Beating Jet Lag

General Medical

Dr. Nikki Stamp

Years ago, it would take days or more to travel around the world. Planes would make several stops to get travelers to their destinations and prior to that, ships took even longer. When aviation evolved to the ‘jet age’, all of a sudden, we could be around the other side of the world in a day, a rate faster than our bodies can handle. With that rapid travel came jet lag.

Our bodies work on an internal clock called our circadian rhythm. The circadian rhythm dictates when we sleep, when we wake and at what times of the day certain hormones fly around the body. Jet lag occurs and gives us problems like difficulty sleeping, or a lack of alertness during the day.

When we reach our new destination, our circadian rhythm still thinks we are in our old time zone. It pumps out signals to make us want to sleep at the wrong times for the new place and signals to wake us up when we’re meant to be asleep. Our circadian rhythm is reset by exposure to light and dark but this can take some time to occur.

We tend to see jet lag occurring more often when we’re travelling eastward as opposed to westward. It’s also impacted on how much rest we get during travel as a sleepless transit compounds the confusion as well as the sleepiness and fatigue we feel. How we travel may also have an impact on the severity of jet lag such as how much alcohol we drink or even how pressurized the cabin is. While not dangerous for most of us, just annoying, for those people whose travel can impact on their work such as pilots or military personnel, jet lag can impair their performance.

As I mentioned, our bodies do adjust. With eastward travel, they adjust pretty slowly. Our bodies will adjust to our new place at a rate of roughly one time zone per day. Going west speeds things up a bit, with the adjustment happening 1.5 time zones per day.

Jet lag is something that just has to go away of its own accord. However there are some things we can all do to help ease its effects.

For shorter trips, if possible, try to stay on your own time zone. Now of course this isn’t always possible but if it is, it can avoid jet lag taking hold.

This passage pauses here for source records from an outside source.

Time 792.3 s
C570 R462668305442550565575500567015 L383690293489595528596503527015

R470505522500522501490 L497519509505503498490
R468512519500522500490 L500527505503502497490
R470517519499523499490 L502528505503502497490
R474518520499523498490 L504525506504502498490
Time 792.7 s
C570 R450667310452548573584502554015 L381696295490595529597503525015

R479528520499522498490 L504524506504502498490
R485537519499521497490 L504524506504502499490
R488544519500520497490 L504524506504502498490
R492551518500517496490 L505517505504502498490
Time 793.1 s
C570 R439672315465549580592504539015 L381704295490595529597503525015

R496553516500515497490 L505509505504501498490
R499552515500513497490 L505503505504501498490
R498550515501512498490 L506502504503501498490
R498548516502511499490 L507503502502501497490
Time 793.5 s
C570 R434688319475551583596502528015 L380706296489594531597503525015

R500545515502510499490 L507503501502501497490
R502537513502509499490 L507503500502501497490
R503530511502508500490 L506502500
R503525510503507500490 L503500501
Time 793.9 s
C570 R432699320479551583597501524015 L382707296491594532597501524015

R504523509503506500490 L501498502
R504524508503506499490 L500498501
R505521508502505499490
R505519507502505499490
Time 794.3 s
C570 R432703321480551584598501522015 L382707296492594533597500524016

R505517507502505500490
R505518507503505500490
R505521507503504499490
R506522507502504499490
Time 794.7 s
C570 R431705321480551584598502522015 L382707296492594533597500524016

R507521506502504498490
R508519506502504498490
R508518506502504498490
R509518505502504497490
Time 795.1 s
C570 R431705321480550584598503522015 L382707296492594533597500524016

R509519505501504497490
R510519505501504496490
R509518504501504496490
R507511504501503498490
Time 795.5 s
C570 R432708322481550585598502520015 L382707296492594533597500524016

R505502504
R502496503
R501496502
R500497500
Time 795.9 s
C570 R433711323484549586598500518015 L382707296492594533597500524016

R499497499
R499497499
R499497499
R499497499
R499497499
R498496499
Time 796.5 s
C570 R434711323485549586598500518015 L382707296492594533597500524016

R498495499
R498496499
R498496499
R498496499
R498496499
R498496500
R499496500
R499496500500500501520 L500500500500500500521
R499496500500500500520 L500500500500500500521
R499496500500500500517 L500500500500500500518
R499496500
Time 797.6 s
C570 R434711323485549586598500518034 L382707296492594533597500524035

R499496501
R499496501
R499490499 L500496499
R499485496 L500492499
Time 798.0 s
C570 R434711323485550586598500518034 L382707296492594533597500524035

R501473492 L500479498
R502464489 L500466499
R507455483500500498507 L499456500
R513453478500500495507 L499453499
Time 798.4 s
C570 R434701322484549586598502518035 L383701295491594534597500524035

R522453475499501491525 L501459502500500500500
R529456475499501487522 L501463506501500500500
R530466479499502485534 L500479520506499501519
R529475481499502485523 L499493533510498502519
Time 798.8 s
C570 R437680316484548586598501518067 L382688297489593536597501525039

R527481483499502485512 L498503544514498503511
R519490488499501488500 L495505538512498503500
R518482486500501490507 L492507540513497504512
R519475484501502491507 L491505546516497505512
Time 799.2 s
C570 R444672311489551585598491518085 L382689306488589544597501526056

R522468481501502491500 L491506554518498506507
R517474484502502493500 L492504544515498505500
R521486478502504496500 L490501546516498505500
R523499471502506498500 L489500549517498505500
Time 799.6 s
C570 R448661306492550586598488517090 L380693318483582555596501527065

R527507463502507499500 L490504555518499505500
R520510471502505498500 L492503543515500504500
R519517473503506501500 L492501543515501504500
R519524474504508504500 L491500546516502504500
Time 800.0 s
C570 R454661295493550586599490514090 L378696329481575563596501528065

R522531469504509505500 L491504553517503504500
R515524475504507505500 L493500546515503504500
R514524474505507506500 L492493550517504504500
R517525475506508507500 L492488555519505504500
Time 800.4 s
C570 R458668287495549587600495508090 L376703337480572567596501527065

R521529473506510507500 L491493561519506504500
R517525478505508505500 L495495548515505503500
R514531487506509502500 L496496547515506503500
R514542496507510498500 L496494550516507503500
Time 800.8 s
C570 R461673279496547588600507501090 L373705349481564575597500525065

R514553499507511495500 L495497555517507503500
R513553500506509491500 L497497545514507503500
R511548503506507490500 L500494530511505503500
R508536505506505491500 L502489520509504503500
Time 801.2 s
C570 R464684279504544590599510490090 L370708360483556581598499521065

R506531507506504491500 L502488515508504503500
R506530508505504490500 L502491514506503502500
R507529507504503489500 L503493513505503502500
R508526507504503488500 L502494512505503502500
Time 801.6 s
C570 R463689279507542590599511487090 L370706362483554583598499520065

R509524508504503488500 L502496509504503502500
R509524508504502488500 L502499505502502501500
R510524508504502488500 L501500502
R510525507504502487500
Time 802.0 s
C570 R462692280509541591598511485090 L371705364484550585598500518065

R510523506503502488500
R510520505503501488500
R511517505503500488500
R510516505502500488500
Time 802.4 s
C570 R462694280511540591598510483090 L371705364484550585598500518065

For longer trips, timing daylight exposure to help retrain your body clock can help. There are a number of online calculators that can show you at what times of the day to get light and avoid light to reset yourself. The drug melatonin, which is the same substance our circadian rhythm relies on to tell us when to sleep may help some people to adjust. In certain cases, the short term use of sleeping tablets may also help to treat the insomnia associated with jet lag but aren’t right for everyone nor are they for long term use. Sleeping tablets don’t help you adjust any faster. It’s important to talk to your GP about using these drugs.

As frustrating as it is, jet lag will resolve given time. Try to plan your trip and your return to maximise your recovery and hopefully, enjoy wherever it is you have jetted off to!


Please note: Dr. Nikki's blog is general advice only. For further information on this topic please consult your healthcare professional.